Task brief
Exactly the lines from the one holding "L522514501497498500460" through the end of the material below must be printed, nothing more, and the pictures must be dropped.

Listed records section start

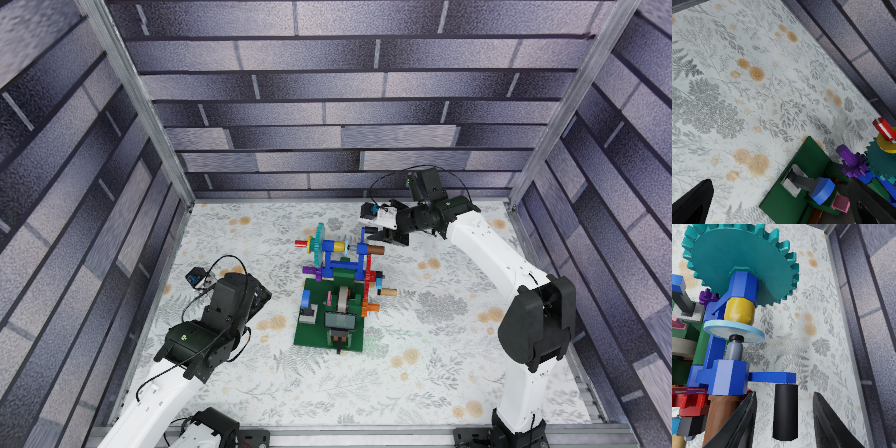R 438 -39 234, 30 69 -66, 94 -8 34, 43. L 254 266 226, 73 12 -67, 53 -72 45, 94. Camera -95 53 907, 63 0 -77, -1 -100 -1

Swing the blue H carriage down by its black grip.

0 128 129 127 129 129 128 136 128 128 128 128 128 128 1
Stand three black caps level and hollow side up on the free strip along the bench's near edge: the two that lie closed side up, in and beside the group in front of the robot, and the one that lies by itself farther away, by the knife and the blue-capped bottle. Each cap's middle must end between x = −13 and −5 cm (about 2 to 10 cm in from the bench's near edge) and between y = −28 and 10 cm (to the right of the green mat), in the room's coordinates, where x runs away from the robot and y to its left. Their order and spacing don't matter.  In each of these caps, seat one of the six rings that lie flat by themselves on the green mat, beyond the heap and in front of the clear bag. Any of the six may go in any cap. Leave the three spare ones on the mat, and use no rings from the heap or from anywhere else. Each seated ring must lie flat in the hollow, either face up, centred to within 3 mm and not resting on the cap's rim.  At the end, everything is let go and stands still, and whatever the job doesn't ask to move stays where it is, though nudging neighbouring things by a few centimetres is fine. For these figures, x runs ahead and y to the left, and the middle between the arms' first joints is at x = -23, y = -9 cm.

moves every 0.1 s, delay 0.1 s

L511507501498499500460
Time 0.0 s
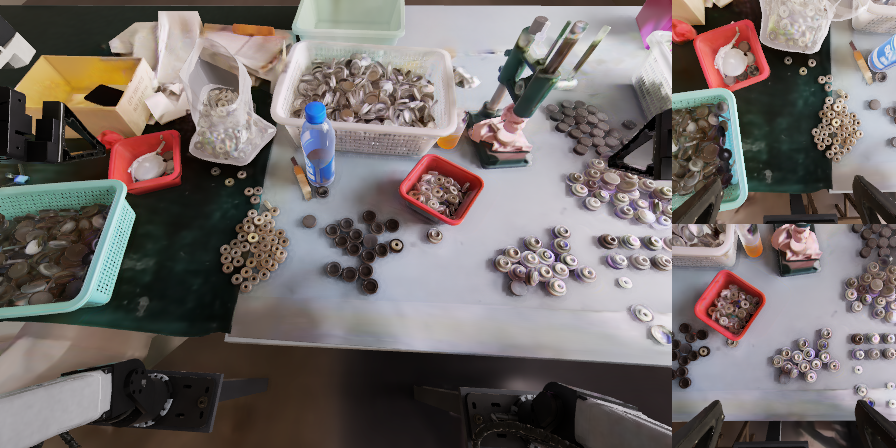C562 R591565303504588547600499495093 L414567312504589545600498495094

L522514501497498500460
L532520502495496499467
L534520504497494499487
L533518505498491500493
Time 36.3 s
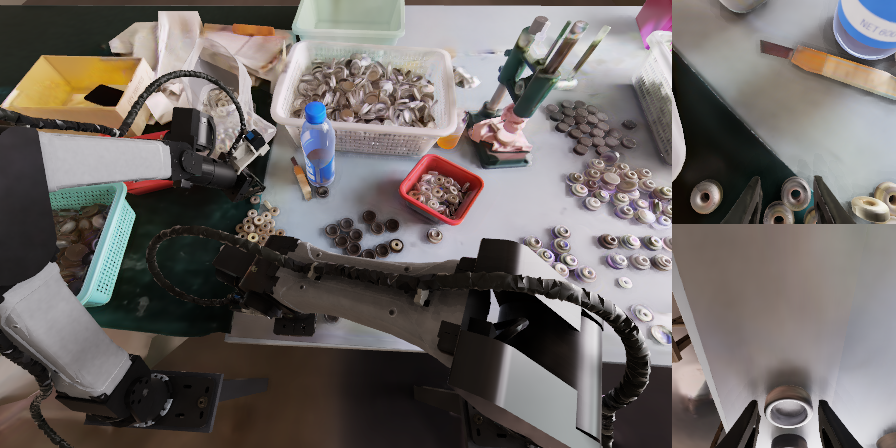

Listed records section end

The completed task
L522514501497498500460
L532520502495496499467
L534520504497494499487
L533518505498491500493
Time 36.3 s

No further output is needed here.